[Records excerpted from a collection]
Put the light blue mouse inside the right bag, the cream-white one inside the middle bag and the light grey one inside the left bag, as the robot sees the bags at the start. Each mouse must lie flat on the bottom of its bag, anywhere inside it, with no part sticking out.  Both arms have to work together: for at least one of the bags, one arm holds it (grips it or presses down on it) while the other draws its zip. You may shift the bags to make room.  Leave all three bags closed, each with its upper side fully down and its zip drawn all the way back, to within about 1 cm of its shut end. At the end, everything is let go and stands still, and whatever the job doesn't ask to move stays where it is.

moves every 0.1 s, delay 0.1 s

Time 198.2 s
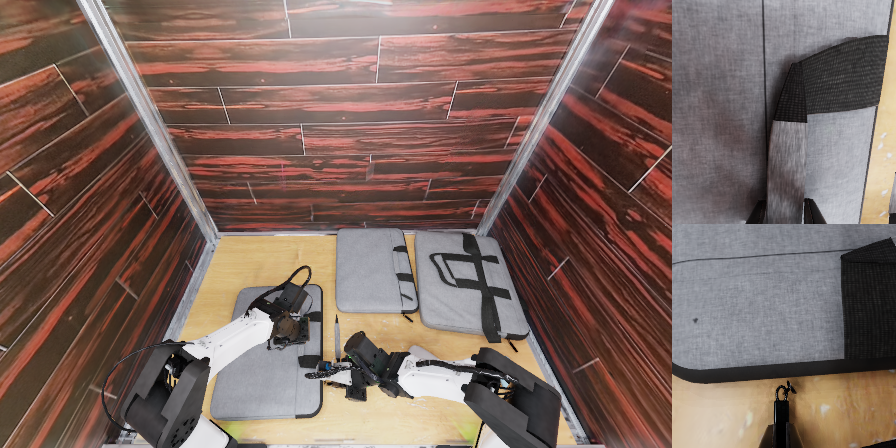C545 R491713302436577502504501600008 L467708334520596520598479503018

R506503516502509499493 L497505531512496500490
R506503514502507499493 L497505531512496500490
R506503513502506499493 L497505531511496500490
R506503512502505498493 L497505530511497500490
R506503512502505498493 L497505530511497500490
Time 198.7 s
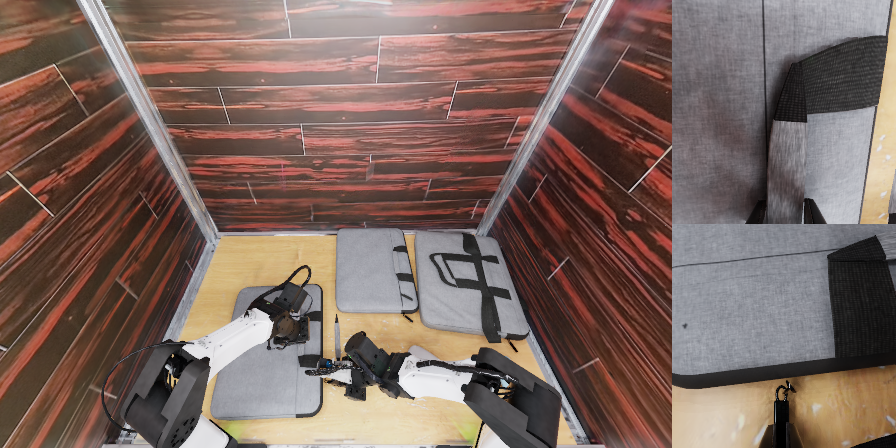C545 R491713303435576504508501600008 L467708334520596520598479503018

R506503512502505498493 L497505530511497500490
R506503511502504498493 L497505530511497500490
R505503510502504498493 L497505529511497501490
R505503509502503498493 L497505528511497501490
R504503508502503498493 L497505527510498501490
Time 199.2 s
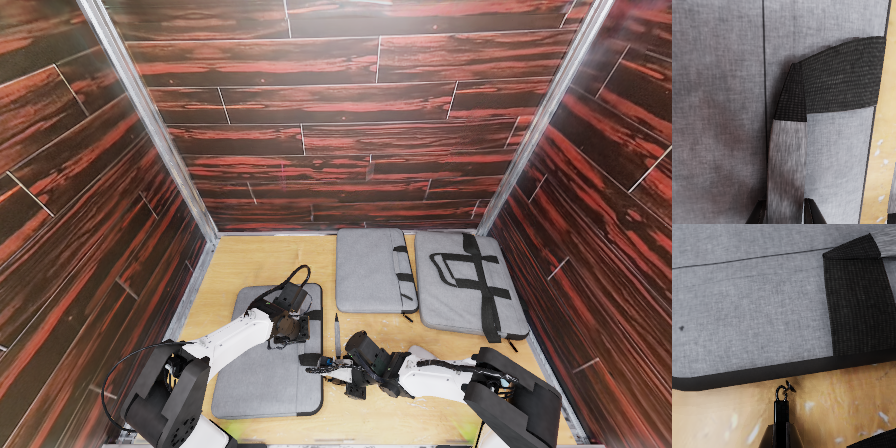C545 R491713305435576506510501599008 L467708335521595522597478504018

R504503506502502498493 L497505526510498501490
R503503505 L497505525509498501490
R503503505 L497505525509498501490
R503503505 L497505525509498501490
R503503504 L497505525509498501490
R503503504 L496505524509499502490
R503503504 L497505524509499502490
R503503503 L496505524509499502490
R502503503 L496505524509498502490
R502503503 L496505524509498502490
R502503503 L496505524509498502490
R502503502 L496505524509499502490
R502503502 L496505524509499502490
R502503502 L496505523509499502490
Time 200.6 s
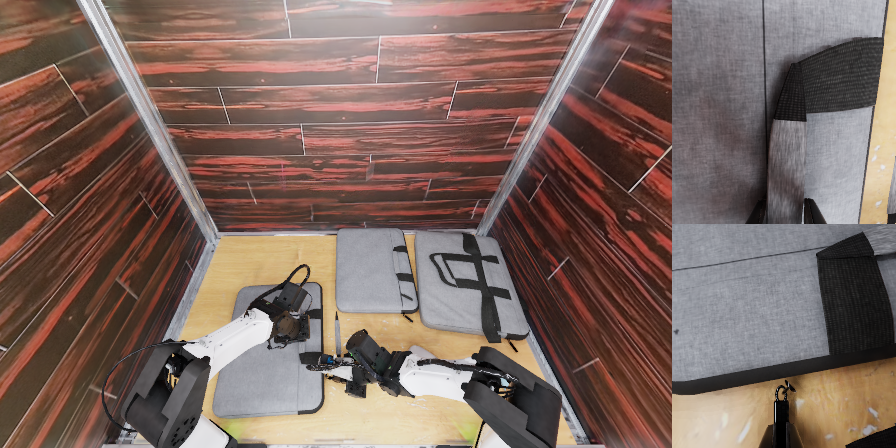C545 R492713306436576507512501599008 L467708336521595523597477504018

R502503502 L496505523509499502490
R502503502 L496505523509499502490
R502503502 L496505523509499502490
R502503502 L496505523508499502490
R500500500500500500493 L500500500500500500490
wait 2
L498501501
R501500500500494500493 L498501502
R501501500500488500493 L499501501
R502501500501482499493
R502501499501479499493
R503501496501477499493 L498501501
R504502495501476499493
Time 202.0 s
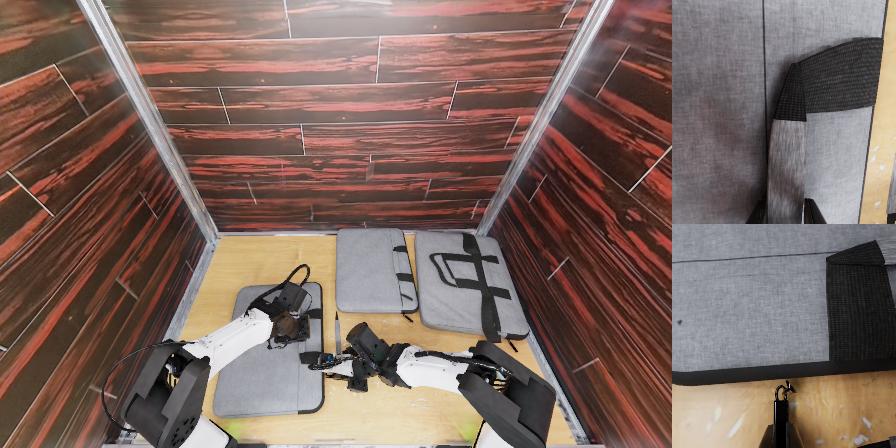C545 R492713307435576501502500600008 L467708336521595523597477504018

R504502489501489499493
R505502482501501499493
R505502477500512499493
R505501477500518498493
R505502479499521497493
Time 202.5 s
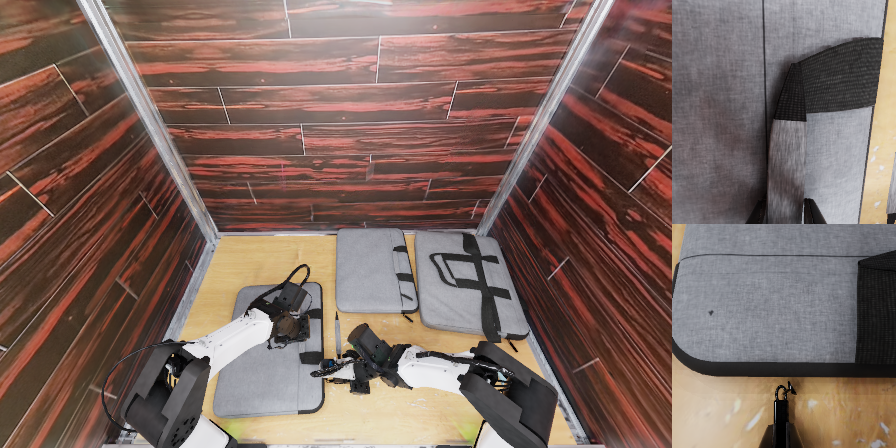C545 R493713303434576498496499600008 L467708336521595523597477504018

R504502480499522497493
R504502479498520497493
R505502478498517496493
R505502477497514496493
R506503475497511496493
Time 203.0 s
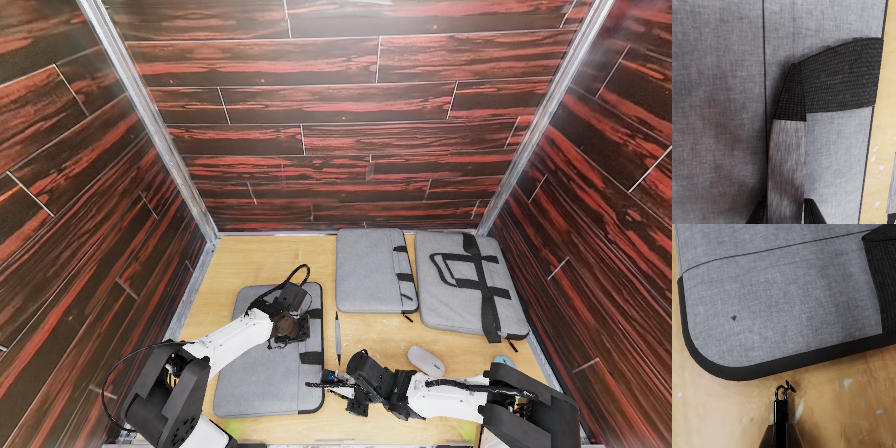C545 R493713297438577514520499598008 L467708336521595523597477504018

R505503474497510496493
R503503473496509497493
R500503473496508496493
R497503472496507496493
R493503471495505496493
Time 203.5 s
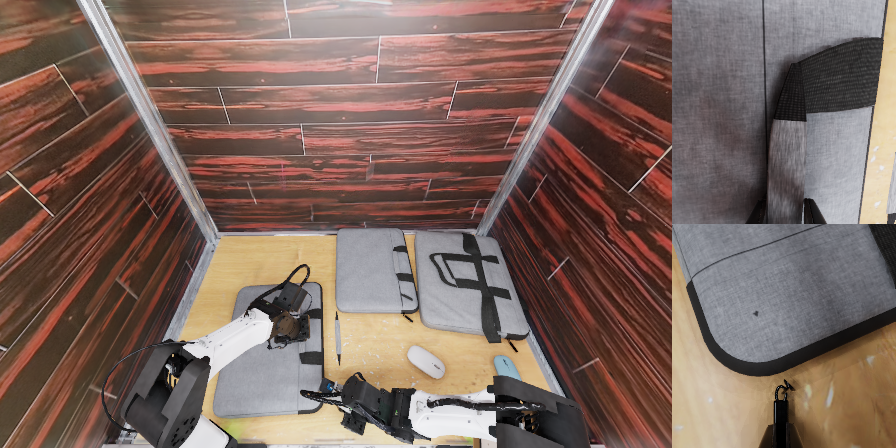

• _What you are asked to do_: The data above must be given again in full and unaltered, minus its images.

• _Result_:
Put the light blue mouse inside the right bag, the cream-white one inside the middle bag and the light grey one inside the left bag, as the robot sees the bags at the start. Each mouse must lie flat on the bottom of its bag, anywhere inside it, with no part sticking out.  Both arms have to work together: for at least one of the bags, one arm holds it (grips it or presses down on it) while the other draws its zip. You may shift the bags to make room.  Leave all three bags closed, each with its upper side fully down and its zip drawn all the way back, to within about 1 cm of its shut end. At the end, everything is let go and stands still, and whatever the job doesn't ask to move stays where it is.

moves every 0.1 s, delay 0.1 s

Time 198.2 s
C545 R491713302436577502504501600008 L467708334520596520598479503018

R506503516502509499493 L497505531512496500490
R506503514502507499493 L497505531512496500490
R506503513502506499493 L497505531511496500490
R506503512502505498493 L497505530511497500490
R506503512502505498493 L497505530511497500490
Time 198.7 s
C545 R491713303435576504508501600008 L467708334520596520598479503018

R506503512502505498493 L497505530511497500490
R506503511502504498493 L497505530511497500490
R505503510502504498493 L497505529511497501490
R505503509502503498493 L497505528511497501490
R504503508502503498493 L497505527510498501490
Time 199.2 s
C545 R491713305435576506510501599008 L467708335521595522597478504018

R504503506502502498493 L497505526510498501490
R503503505 L497505525509498501490
R503503505 L497505525509498501490
R503503505 L497505525509498501490
R503503504 L497505525509498501490
R503503504 L496505524509499502490
R503503504 L497505524509499502490
R503503503 L496505524509499502490
R502503503 L496505524509498502490
R502503503 L496505524509498502490
R502503503 L496505524509498502490
R502503502 L496505524509499502490
R502503502 L496505524509499502490
R502503502 L496505523509499502490
Time 200.6 s
C545 R492713306436576507512501599008 L467708336521595523597477504018

R502503502 L496505523509499502490
R502503502 L496505523509499502490
R502503502 L496505523509499502490
R502503502 L496505523508499502490
R500500500500500500493 L500500500500500500490
wait 2
L498501501
R501500500500494500493 L498501502
R501501500500488500493 L499501501
R502501500501482499493
R502501499501479499493
R503501496501477499493 L498501501
R504502495501476499493
Time 202.0 s
C545 R492713307435576501502500600008 L467708336521595523597477504018

R504502489501489499493
R505502482501501499493
R505502477500512499493
R505501477500518498493
R505502479499521497493
Time 202.5 s
C545 R493713303434576498496499600008 L467708336521595523597477504018

R504502480499522497493
R504502479498520497493
R505502478498517496493
R505502477497514496493
R506503475497511496493
Time 203.0 s
C545 R493713297438577514520499598008 L467708336521595523597477504018

R505503474497510496493
R503503473496509497493
R500503473496508496493
R497503472496507496493
R493503471495505496493
Time 203.5 s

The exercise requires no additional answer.